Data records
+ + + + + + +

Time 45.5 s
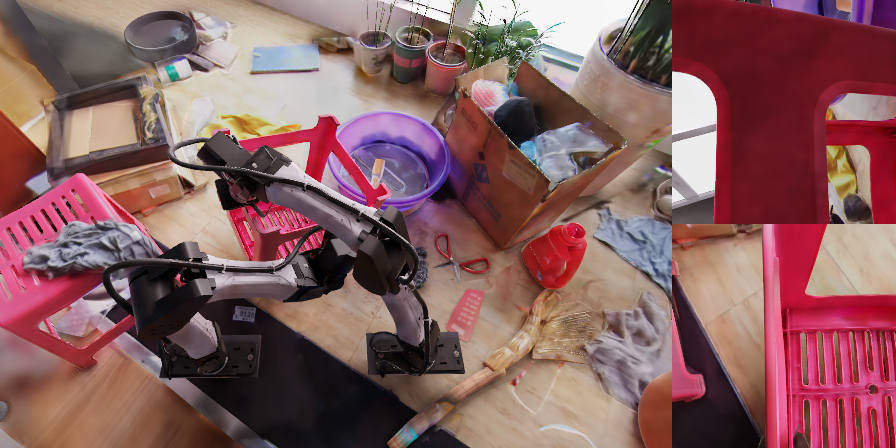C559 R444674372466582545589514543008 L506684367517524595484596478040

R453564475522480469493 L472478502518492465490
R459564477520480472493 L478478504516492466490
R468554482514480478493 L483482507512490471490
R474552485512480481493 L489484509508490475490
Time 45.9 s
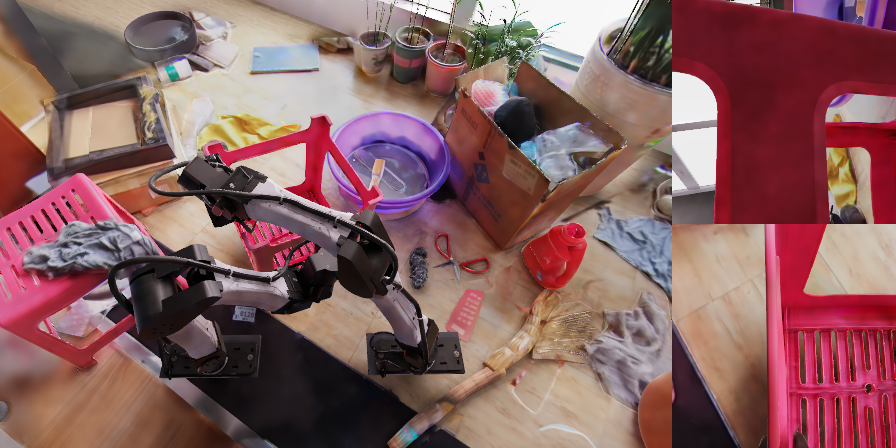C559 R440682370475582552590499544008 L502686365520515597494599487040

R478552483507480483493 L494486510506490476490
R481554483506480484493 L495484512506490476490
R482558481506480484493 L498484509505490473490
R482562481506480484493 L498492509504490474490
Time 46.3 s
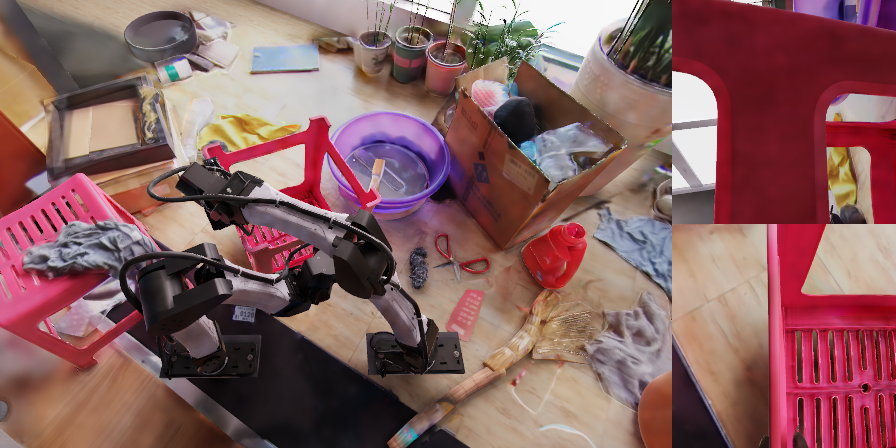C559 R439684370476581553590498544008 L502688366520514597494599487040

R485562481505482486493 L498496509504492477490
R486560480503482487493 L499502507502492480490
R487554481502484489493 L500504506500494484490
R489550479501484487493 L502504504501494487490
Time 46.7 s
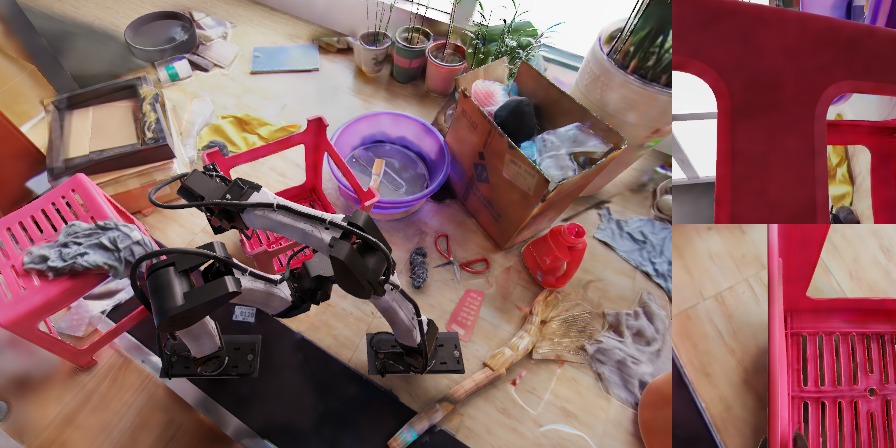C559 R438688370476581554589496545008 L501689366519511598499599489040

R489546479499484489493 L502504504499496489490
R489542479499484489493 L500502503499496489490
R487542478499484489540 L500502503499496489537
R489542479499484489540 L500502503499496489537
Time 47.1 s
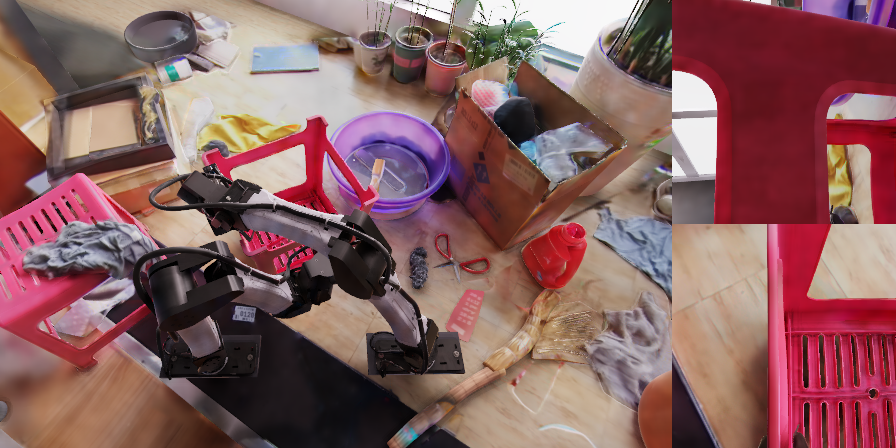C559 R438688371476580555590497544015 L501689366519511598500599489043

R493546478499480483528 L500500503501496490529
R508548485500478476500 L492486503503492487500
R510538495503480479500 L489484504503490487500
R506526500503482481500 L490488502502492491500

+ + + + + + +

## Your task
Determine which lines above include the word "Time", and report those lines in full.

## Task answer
Time 45.5 s
Time 45.9 s
Time 46.3 s
Time 46.7 s
Time 47.1 s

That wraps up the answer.